The second comes from Yglesias channelling Gladwell, emphasis mine.
At the end of the day, it’s hard for me not to reach the conclusion that the backlash is, not coincidentally, coming just as Gladwell’s hit upon a politically charged topic and reached conclusions that are discomfiting to the very successful. I’ve seen a few people express the notion that Gladwell’s conclusion — that success is determined largely by luck rather than one’s powers of awesomeness — is somehow too banal to waste one’s time with. I think those people need to open their eyes and pay a bit more attention to the society we’re living in. It’s a society that not only seems to believe that the successful are entitled to unlimited monetary rewards for their trouble, but massive and wide-ranging deference.

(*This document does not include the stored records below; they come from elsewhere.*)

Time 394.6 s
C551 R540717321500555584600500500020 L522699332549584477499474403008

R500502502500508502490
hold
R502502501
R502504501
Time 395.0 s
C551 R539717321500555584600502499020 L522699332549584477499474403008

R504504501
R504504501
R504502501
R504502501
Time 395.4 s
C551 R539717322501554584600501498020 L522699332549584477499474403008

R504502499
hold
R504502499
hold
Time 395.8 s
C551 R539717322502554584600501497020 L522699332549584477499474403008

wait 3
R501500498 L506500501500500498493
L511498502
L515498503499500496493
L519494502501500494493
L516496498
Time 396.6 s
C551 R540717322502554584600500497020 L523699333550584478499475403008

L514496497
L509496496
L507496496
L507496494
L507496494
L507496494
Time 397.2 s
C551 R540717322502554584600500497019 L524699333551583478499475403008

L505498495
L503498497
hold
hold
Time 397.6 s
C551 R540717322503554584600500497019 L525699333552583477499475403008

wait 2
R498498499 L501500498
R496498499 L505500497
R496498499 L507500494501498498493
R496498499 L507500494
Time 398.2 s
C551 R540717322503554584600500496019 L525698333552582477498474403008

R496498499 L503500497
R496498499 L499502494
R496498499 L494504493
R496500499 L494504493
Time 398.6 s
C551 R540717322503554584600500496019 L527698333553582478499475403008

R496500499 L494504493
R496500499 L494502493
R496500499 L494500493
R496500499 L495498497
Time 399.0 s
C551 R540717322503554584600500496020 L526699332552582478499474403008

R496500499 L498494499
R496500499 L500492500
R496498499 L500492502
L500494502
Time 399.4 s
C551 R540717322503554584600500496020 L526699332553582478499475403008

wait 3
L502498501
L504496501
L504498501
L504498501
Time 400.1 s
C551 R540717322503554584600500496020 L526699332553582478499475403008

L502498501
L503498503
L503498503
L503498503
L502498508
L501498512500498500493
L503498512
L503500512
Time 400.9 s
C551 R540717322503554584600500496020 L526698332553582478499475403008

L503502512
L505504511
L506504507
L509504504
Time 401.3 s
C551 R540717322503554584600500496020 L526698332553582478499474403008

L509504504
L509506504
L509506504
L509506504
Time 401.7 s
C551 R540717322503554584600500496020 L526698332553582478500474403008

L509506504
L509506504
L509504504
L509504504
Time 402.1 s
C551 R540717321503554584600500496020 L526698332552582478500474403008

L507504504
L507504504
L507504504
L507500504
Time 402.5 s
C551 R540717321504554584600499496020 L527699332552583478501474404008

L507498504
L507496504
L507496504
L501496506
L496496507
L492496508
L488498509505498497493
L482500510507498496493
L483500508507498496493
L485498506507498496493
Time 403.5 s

Beyond that, it’s a society in which the old-fashioned concept of noblesse oblige has largely gone out the window. The elite feel not only a sense of entitlement, but also a unique sense of arrogance that only an elite that firmly believes itself to be a meritocracy can muster. Gladwell not only shows that this is wrong, but he does an excellent job of showing why it feels right. He explains that success does, in fact, require hard work — lots of it — and that people who think they got where they are through effort rather than good fortune are at least half right. The issue is that in some ways the best luck of all is the luck to be in a position to do hard work at a time when it pays off. Bill Gates, Gladwell explains, put in vast hours programming computers at a very young age at a time when almost nobody in the United States even had the opportunity to put in that kind of time in front of a computer screen.
I cannot find where I was talking about this before. When I do, the links will go here.
Well. All I can say in retrospect is that these three, especially the first are useful:
Ross Douthat has an interesting take:
Thus the importance of the 10,000 hours aspect of Gladwell's argument - and thus, too, the psychological phenomenon Leonhardt is describing. Before you've put in your ten thousand hours (or before your child has done so), it makes sense to focus intently on the preconditions for success, rather than assuming that with enough hard work and talent you or your offspring can overcome any obstacle thrown in your way. But many of those preconditions are set, by definition, early in the life cycle, and the experience of actually succeeding takes place over the course of years of often-grinding work, in which a given meritocrat's work ethic makes a significant difference in how well you do relative to your peer group. (Not as much of a difference as being born a Kennedy, of course, but then again we only have so many fairy princesses ...)
By the time you reach the end of your career, then, what seems like the defining experience of your life isn't the broad luck of being born in the upper-middle class, or the narrower luck of being in the right place at the right time to join a hedge fund, or start a popular blog, or found a software company. It's the mad, mad treadmill that you've been running on since high school or earlier, the experience of which instills the not-unreasonable sense that despite all your advantages, you really do deserve your success.